The non-random distribution of point mutations in leukaemia and myelodysplasia--a possible pointer to their aetiology

A conventional and a computer search of the literature yielded 627 sequenced point mutations in the ras and p53 genes in 575 patients with leukaemia and myelodysplasia (MDS) out of a total of 4214 investigated. ras Mutations predominated in myeloid leukaemia and were more common in the disease in relapse than at presentation. There was no clinical, or haematological difference or difference in survival between ras positive and ras negative patients with acute myeloid leukaemia (AML) in adults or children, but ras mutations carried a poorer prognosis in childhood acute lymphocytic leukaemia and an increased risk of leukaemia in MDS. p53 mutations predominated in lymphoid leukaemia and were several fold more frequent in leukaemia in relapse than in the de novo disease, were associated with loss of the normal p53 allele (monosomy 17) in > 50% of cases and carried a poor prognosis in AML, MDS and chronic lymphatic leukaemia and a 3.8-fold increase risk of death in T cell acute lymphocytic leukaemia. There were 163 transitions for every 100 transversions, the expected number being ca 50. Consideration of the molecular mechanisms by which nitrous acid produces transitions allows transitions resulting from the deamination of cytosine to be distinguished from those resulting from the deamination of adenine. The former constitute 84.67% and the latter 15.33% of the 372 transitions present. Again purine-->pyrimidine and pyrimidine-->purine transversions form 80.35 and 19.65%, respectively, of the 228 transversions present. The possible bearing of this highly non-random distribution on the aetiology of point mutations in leukaemia and myelodysplasia is discussed.

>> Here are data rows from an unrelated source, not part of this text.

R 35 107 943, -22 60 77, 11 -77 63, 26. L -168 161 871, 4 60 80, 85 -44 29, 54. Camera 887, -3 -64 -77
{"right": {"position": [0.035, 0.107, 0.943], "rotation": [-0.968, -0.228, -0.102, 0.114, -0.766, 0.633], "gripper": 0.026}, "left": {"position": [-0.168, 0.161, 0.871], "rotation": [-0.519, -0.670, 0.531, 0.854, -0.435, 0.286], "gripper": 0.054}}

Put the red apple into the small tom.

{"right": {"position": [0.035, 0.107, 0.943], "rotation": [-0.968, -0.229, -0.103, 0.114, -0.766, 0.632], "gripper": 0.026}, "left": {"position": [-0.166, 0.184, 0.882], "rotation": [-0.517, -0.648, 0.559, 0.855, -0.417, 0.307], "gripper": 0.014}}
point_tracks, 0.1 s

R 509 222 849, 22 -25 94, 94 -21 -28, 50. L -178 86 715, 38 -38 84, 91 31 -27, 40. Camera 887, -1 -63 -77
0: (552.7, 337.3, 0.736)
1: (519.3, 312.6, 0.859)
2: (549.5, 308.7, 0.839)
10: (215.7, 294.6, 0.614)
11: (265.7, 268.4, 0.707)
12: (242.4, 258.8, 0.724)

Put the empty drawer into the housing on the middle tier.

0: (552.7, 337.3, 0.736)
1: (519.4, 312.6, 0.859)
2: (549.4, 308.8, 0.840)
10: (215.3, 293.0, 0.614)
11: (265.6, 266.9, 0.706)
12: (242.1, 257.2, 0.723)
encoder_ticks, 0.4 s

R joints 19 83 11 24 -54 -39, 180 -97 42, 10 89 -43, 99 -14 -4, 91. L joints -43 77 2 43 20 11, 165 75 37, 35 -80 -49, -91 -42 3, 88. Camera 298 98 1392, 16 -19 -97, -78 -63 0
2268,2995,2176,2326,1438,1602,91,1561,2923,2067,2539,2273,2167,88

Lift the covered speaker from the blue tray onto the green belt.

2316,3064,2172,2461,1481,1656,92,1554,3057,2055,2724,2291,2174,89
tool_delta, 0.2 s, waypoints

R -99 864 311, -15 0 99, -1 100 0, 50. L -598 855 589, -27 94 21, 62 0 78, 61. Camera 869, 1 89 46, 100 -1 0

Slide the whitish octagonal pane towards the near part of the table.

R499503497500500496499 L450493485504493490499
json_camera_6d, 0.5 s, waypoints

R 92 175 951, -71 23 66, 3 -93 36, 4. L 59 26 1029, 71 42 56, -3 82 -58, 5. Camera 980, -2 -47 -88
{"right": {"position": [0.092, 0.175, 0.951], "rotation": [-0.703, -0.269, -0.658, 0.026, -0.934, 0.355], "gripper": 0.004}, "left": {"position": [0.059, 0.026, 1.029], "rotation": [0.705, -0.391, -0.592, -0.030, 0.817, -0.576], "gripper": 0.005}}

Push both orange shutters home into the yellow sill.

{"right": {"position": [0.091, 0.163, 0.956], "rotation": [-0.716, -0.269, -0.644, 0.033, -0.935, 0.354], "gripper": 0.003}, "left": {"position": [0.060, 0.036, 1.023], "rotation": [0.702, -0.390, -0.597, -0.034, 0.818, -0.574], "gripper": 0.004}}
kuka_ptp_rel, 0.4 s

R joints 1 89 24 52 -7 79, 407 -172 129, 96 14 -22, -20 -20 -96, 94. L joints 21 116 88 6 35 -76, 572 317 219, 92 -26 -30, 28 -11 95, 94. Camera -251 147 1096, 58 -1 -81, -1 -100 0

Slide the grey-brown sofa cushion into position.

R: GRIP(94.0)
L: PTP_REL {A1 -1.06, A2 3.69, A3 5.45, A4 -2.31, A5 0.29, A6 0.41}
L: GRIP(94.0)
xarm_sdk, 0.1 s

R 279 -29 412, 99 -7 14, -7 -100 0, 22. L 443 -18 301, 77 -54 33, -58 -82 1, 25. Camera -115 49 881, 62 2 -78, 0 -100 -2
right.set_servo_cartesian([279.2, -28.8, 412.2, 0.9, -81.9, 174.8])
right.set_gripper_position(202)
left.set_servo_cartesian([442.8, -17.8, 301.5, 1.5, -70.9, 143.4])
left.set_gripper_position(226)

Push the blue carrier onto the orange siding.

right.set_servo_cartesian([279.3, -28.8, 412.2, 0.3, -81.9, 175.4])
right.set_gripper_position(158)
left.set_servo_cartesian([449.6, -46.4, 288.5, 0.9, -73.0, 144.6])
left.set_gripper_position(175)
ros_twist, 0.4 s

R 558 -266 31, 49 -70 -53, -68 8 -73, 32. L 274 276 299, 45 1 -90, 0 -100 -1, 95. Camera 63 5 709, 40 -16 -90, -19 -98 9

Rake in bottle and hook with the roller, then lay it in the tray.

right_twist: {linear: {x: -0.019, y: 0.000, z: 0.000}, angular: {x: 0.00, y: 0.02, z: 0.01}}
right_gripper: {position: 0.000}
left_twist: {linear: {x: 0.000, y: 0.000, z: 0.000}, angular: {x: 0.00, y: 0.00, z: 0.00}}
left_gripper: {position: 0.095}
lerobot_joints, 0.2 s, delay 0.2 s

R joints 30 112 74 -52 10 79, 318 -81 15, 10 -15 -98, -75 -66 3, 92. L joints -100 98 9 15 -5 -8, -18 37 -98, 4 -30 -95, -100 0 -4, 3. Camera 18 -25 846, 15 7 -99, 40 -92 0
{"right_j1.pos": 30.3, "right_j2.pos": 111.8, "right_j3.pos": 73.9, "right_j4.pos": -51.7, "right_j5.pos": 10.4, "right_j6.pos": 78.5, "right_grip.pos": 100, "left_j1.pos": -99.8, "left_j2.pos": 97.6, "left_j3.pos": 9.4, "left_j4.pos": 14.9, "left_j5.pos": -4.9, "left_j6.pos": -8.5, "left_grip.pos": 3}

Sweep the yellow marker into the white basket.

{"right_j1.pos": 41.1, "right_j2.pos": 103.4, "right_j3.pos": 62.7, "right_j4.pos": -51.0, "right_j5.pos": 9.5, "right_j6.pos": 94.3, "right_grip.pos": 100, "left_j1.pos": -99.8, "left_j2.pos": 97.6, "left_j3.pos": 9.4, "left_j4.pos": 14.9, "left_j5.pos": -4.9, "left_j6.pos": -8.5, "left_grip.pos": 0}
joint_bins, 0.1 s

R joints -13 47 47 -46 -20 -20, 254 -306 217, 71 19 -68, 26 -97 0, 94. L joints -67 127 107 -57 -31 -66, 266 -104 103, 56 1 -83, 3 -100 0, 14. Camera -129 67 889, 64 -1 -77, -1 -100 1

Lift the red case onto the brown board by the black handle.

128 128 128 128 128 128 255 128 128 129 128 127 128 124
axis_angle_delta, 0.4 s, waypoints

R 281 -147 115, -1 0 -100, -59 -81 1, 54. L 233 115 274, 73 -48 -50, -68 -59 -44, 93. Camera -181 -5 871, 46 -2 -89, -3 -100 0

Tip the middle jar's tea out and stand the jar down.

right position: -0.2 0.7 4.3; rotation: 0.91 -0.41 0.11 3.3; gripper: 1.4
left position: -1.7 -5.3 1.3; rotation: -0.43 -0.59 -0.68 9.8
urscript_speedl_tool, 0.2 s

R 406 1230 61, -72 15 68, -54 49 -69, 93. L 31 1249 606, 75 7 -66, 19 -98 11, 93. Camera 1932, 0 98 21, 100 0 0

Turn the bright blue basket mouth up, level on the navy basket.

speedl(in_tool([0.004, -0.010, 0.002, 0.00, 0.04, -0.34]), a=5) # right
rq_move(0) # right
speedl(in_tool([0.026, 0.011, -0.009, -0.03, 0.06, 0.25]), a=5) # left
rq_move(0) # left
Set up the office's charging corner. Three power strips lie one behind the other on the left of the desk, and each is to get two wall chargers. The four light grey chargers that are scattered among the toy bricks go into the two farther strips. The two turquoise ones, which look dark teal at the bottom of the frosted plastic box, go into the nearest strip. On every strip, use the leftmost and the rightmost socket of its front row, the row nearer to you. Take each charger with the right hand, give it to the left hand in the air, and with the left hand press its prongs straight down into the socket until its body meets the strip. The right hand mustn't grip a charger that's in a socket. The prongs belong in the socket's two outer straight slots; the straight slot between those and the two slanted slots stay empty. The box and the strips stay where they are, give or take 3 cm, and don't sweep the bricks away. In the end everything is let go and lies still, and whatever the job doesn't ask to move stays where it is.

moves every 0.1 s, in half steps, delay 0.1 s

Increasing methylation of the calcitonin gene during disease progression in sequential samples from CML patients

In chronic myeloid leukaemia (CML), disease progression from the initial chronic phase to the acute phase or blast crisis has previously been shown to be correlated with progressive increases in hyper-methylation of the calcitonin gene, located at chromosome 11p15. However, sequential studies of individual patients were not performed in these investigations. We have analysed 44 samples from nine patients with typical Philadelphia chromosome positive CML throughout their disease progression to determine the methylation state of the calcitonin gene at these time points. Densitometry was used to quantitate the ratio of the normal 2.0 kb Hpa II fragments, indicating normal methylation status of the gene, compared to the intensity of the abnormal, hyper-methylated, 2.6-3.1 kb Hpa II fragments. We found a gradual increase in the ratio of methylated:unmethylated calcitonin gene during chronic phase with a dramatic rise at blast crisis. Further, the ratio of the abnormal hypermethylated 3.1 kb fragments to the methylated 2.6 kb fragment resulted in the identification of a clonal expansion of abnormally methylated cells. This expansion of cells with hypermethylation of the calcitonin gene during chronic phase was shown to coincide with the presence of a mutation in the p53 gene. The data presented in this study would suggest that an increased methylation status of the calcitonin gene during disease progression may indicate the expansion of abnormal blast cell populations and subsequent progression to blast crisis.